The Supreme Court has generally held that, unless a resident gives consent, law enforcement cannot enter a private home without a warrant signed by a judge, which requires the government to present evidence showing probable cause.
“This means that the person inside the home generally does not need to open the door, does not need to talk to the agent, and may ask the agent to put the note under the door or hang it in the window,” Smola said. There are some exceptions, such as if an officer encounters a violent crime in progress, or a person who needs medical care.
Obtaining a warrant takes a long time and is usually reserved for high-priority cases in which people are suspected of crimes beyond immigration violations, Lopez said. “It is much easier for ICE to arrest individuals in public,” she said.
He watches: Immigrant families claim that children in ICE custody face unsafe and unsanitary conditions
In the past, federal immigration officers would not forcibly enter homes if they only had an administrative order issued by ICE itself, without a judge’s approval. Some lower courts have ruled in the past that entering homes without a warrant is a violation of the Fourth Amendment.
Designated ICE officials have the authority to issue administrative orders. Arrest warrants require “probable cause to believe” that the person named in the arrest warrant is subject to removal. But they are not reviewed by anyone in the judiciary.
The Associated Press reported on January 22 that a leaked ICE memo approved entry into homes without consent using an administrative order alone, as long as a final removal order was issued.

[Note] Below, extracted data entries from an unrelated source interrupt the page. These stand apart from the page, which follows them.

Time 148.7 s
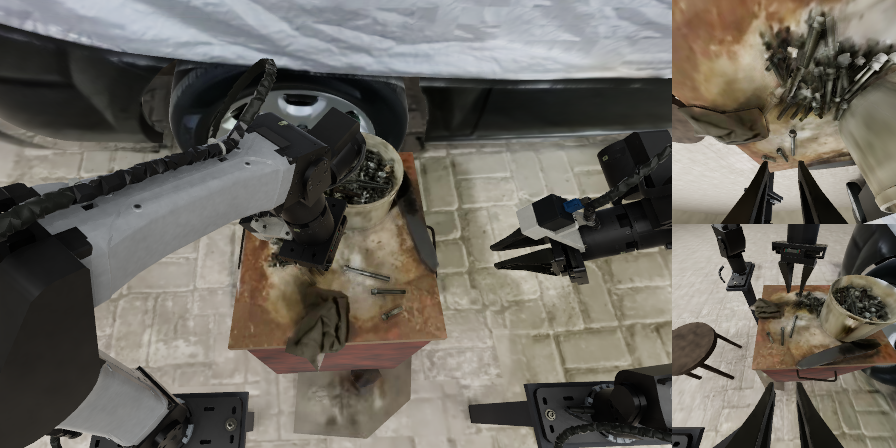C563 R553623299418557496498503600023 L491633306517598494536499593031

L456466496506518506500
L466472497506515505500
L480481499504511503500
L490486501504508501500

The memo was used to train new ICE officers, and “those still in training are required to follow the memo’s instructions rather than written training materials that actually contradict the memo,” the AP said, citing the whistleblower’s revelation.

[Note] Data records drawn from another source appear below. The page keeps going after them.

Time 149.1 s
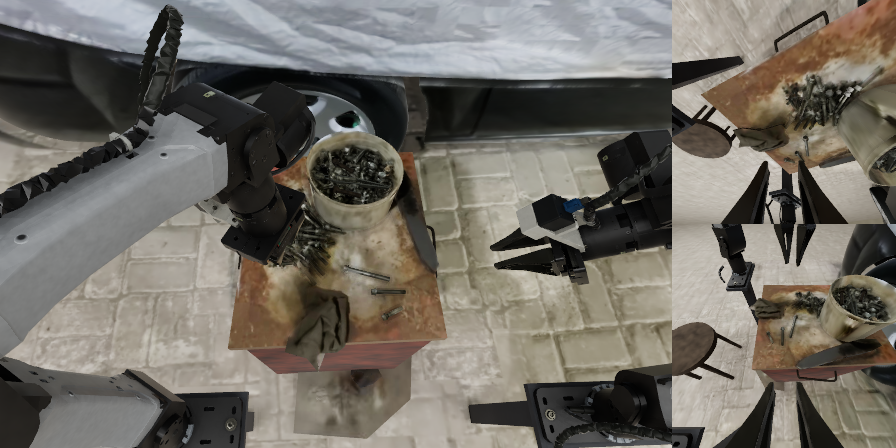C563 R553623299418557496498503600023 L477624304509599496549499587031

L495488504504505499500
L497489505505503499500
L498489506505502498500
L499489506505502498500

The May 12, 2025, memo, signed by acting ICE Director Todd Lyons, said DHS “has not historically relied on administrative warrants alone to detain aliens subject to final orders of removal at their place of residence” but added that “DHS’s Office of the General Counsel recently determined that the U.S. Constitution, the Immigration and Nationality Act, and immigration regulations do not prohibit reliance on administrative warrants for this purpose.”
If the policy were challenged in court, it is unclear whether it would be held constitutional.

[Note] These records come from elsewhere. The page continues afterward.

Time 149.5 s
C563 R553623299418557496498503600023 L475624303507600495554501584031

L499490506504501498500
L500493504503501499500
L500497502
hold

What can people do if they believe ICE has violated their Fourth Amendment rights?
If you believe your rights have been violated, potentially causing injury or property loss, your options for filing a claim for compensation are limited.
Unlike many state laws, federal law generally prohibits civil lawsuits against federal officials for violating people’s rights. A 1971 Supreme Court decision briefly relaxed these prohibitions, before tightening them again.
“In one case, the Supreme Court held that people who were illegally excluded from the Social Security disability rolls and left without income could not sue, even though they did not receive due process. In another, the court declared that a man dying of cancer after prison repeatedly denied him any medical care could not sue,” wrote Erwin Chemerinsky, dean of the UC Berkeley School of Law, and Bert Newborn, professor emeritus of law at New York University.
There may be an opportunity to file a lawsuit under a different law, the federal Tort Claims Act, said David Rudofsky, a law professor at the University of Pennsylvania.
However, he said plaintiffs will face a major challenge: “It’s not an easy road, and most people can’t afford to hire a lawyer.”